I think the most important change our field needs is to stop treating home care as “hours to be covered” and start designing it around continuity of relationships for both clients and caregivers.

Right now, most systems pay for minutes of direct care. That drives high caseloads, rotating staff, and constant rushing. Clients see a different face every week, and caregivers are expected to manage complex medical, behavioral, and documentation demands with very little protected time or support. It is no surprise that burnout and turnover are so high.

An innovation I would like to see is funding and operations that explicitly pay for stable, primary caregiver relationships and the work that happens around the hands-on care. That means:

Smaller, consistent teams instead of a long list of rotating staff.

Paid time for caregivers to document, coordinate with nurses and case managers, and communicate with families.

Simple, shared tools for tracking medications, behaviors, sleep, and mood so patterns can be seen early, not just in a crisis.

In my own VA Medical Foster Home and disability services, I try to model this. My wife and I are the consistent people in the home. We build routines, keep detailed logs, and communicate regularly with VA teams, case managers, and families. That stability is what reduces behaviors, prevents hospital visits, and helps people feel safe.

If our industry can shift to valuing and funding continuity, not just coverage, clients will experience calmer, more predictable care, and caregivers will be treated as skilled professionals with the time and support they need to do their job well.

Thanks for sharing your knowledge and expertise. Is there anything else you’d like to add?

I would just add that for me, this work is not theoretical. It is my daily life and my home.

At Essential Living Support, LLC here in Cheyenne, my wife and I live where we provide care.

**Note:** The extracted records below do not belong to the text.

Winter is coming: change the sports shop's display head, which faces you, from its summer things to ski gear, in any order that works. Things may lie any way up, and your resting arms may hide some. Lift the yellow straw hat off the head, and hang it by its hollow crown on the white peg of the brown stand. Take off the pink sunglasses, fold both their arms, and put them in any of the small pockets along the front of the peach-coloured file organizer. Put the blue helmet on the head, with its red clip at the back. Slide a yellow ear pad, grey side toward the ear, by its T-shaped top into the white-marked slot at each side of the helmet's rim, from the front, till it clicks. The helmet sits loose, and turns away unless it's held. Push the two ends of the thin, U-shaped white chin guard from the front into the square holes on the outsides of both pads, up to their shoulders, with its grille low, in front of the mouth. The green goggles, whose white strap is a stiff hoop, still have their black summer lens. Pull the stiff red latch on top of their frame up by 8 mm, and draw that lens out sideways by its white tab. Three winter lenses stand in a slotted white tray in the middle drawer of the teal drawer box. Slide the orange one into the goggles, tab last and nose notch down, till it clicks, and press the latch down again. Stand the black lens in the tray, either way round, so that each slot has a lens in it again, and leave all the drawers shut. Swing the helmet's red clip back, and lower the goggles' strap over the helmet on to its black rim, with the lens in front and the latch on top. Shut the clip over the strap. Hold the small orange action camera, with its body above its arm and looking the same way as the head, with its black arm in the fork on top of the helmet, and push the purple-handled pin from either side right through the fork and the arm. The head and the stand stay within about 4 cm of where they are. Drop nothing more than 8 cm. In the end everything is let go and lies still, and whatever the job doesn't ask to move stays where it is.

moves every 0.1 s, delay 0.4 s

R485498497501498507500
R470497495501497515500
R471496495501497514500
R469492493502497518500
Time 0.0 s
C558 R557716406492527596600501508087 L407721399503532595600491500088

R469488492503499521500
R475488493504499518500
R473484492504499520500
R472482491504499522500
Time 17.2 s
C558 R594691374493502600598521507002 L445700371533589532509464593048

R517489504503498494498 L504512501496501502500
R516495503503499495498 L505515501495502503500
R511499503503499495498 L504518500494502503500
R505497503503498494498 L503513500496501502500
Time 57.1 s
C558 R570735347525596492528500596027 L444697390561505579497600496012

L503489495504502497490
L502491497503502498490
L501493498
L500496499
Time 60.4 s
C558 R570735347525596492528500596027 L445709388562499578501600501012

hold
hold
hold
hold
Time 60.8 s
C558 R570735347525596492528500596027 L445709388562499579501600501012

We share our home with disabled Veterans and adults with intellectual and developmental disabilities who need structure, medical oversight, and genuine connection, but who do not want an institutional setting.

That means every system I build, every routine I put in place, has to work in real, day-to-day life. It has to keep people safe and also let them feel comfortable sitting on the couch, cooking in the kitchen, or laughing at the dining room table.

If a family, case manager, or VA team is looking for a setting where professionalism and compassion are both nonnegotiable, I invite them to learn more about Essential Living Support and the VA Medical Foster Home option. I am always willing to talk through whether my home is the right fit, explain how the program works, and be honest if a different level of care is needed.

There are many good providers in our field, but there is still a gap for Veterans and individuals with I/DD who need high structure, clear boundaries, and a calm, consistent home environment. That is the space I am committed to filling. If someone is looking for care that feels like home while still meeting clinical and regulatory standards, I would be honored to be part of that conversation.